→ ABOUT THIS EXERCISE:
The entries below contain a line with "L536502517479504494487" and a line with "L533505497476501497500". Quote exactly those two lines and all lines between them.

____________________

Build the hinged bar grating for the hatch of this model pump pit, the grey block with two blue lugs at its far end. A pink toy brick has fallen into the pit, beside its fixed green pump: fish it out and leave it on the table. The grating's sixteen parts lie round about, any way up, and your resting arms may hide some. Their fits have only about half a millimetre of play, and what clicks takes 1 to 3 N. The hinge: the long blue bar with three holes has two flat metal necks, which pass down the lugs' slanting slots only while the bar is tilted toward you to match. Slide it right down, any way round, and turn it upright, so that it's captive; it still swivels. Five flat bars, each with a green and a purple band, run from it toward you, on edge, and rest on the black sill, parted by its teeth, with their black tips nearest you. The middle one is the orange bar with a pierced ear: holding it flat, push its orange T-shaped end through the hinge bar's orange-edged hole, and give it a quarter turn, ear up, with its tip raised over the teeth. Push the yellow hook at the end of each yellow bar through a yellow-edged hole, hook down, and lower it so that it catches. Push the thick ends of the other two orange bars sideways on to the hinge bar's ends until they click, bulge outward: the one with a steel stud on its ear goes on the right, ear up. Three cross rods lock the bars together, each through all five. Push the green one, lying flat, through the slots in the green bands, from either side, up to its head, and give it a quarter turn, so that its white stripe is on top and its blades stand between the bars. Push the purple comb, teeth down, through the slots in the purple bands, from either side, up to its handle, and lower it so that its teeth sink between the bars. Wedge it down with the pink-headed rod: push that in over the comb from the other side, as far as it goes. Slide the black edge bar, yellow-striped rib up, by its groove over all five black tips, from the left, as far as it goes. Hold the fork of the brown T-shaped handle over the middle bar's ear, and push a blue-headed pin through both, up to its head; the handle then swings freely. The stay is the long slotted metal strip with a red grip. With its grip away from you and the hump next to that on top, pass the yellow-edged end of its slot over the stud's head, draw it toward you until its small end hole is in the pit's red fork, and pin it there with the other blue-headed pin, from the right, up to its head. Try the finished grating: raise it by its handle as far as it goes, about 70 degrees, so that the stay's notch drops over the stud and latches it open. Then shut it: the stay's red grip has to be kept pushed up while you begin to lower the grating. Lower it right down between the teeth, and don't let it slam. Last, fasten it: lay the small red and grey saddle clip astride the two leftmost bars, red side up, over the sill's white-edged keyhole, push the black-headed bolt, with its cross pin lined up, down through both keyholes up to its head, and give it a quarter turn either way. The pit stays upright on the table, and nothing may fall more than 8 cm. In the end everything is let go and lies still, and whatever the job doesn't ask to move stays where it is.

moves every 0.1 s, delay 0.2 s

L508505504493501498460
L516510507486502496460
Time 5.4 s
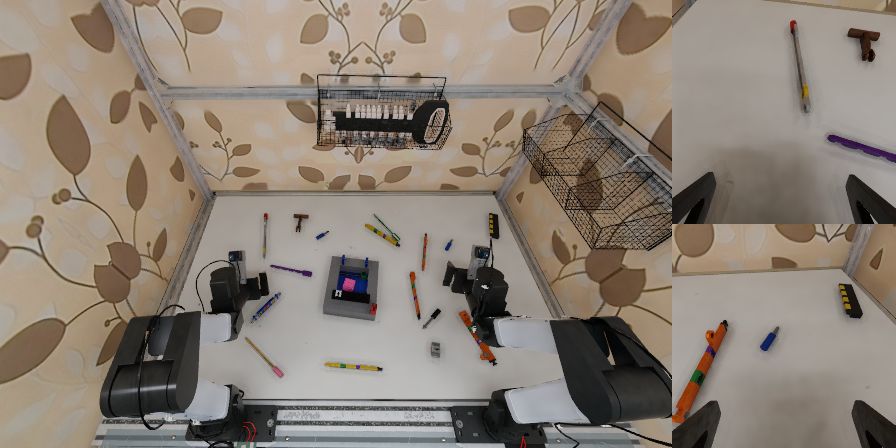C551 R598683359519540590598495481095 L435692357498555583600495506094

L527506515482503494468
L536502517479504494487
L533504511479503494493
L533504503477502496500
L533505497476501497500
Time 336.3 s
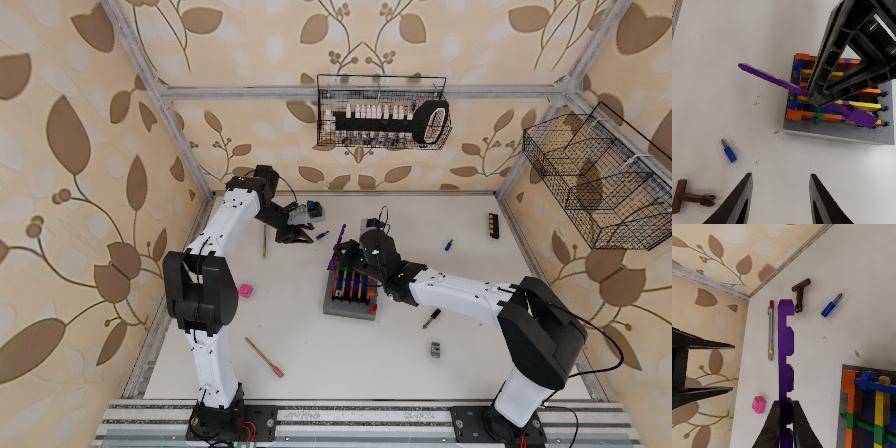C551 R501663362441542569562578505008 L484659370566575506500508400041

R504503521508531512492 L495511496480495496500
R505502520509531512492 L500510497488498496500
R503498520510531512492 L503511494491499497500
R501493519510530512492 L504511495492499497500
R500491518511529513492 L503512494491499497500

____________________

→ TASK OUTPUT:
L536502517479504494487
L533504511479503494493
L533504503477502496500
L533505497476501497500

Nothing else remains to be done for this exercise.